California Property Division Laws

Divorces may rank among some of the most horrifying moments married partners have to deal with and it gets even more complicated and stressful when properties are involved.

For instance, one partner contributes a larger sum of finances into an investment owned by the two parties like a residence or even in cases where there are pension and retirement benefits to divide. Chances are that tempers will rise and words will be thrown and finally a lawsuit will be filed. Here is where the stakes get higher.

Family law litigation will definitely ensure that the whole divorce process takes longer than anticipated and more legal expenses will also be incurred in the long run. At the end of the day, you will realize that the emotional and financial aspects of it all may cost so much that you even start thinking whether it was a wise choice to go to court.
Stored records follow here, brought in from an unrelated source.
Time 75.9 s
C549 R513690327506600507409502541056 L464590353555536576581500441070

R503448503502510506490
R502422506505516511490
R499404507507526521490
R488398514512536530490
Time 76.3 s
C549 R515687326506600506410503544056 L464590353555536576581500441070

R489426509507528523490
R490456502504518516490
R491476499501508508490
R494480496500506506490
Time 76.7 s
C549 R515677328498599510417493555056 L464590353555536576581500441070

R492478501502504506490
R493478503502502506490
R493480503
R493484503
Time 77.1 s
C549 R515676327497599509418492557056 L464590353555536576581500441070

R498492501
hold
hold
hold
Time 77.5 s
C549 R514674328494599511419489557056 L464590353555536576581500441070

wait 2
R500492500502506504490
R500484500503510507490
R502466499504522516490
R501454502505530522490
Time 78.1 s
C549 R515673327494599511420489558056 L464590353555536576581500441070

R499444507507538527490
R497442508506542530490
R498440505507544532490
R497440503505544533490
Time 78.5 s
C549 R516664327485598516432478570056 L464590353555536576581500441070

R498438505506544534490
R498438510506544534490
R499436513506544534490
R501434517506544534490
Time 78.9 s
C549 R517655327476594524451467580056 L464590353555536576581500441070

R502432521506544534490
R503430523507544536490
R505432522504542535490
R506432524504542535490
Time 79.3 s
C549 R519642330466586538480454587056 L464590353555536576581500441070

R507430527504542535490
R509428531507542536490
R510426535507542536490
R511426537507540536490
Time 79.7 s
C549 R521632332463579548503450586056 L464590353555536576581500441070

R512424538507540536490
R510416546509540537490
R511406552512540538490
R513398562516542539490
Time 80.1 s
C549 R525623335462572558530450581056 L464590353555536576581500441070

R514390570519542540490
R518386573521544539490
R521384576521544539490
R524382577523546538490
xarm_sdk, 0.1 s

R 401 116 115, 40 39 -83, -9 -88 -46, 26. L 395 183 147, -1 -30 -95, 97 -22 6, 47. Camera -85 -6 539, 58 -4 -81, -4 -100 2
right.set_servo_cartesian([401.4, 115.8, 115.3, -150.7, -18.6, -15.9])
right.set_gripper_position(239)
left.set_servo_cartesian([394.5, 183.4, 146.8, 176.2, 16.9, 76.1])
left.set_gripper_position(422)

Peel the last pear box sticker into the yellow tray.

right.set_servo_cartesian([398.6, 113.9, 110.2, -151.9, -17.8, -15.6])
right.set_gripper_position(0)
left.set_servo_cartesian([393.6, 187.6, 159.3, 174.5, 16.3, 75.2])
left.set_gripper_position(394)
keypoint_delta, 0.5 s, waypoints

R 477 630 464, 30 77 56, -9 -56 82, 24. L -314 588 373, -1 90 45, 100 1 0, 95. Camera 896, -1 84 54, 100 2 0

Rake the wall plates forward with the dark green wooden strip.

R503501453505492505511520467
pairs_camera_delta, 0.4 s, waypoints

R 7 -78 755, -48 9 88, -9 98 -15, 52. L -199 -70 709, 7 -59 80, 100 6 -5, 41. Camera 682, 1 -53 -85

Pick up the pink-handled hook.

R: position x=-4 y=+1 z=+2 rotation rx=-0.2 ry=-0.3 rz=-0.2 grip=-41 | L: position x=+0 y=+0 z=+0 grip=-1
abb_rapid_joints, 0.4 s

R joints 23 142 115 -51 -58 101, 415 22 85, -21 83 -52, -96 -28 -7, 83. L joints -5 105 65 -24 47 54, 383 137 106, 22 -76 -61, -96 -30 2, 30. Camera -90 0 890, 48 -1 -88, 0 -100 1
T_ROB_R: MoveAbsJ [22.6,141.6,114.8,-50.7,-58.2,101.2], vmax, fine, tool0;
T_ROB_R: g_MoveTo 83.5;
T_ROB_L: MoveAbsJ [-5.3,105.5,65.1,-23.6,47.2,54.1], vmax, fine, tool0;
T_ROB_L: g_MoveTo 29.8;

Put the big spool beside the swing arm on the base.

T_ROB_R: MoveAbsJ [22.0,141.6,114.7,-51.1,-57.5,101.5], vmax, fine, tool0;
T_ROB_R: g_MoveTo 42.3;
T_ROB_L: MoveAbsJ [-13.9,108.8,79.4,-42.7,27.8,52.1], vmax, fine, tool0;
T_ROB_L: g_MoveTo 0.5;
But if you believe that the court can rule in your favor, then this is the time you need to look for a good and experienced attorney in the field who will advise you on how you should proceed with the case.

Marital property

Marital property can be classified into many different classifications, namely the quasi-community property and the quasi-marital property. At this stage, the judges and attorneys attempt to figure out the total assets and debts of the two partners and their attributes towards these debts as both community and separate properties.

Community property

This is a fancy name of calling the property that is obtained during a marriage and is still owned until the date of the separation, and which may also be subjected to be community property as per the laws of California. In such cases, each of the separated parties has 50% ownership interest in all of the community properties as well as the equal rights of the control and management of the properties.

Community property usually includes all the assets and debts of the separated couple in a marriage as well. This is usually a vital step in trying to determine who will be responsible for paying off the debts during the legal separation or marriage dissolution.

Quasi-community property

This is also another very important consideration you need to have in mind when filing for a divorce if the property involved was acquired by both partners outside of California during the marriage. It’s no big news to find married couples that own houses in other states or countries together these days as people tend to move around a lot. And in the process, you and your spouse may decide to buy new residences in other states which can be a real headache, especially when the couple now wants a divorce and both are laying claim to these properties.

These types of assets are usually referred to as the “quasi-community properties” which is another way of saying that this is a case of legal separation between two parties who acquired property from another state while they were still married.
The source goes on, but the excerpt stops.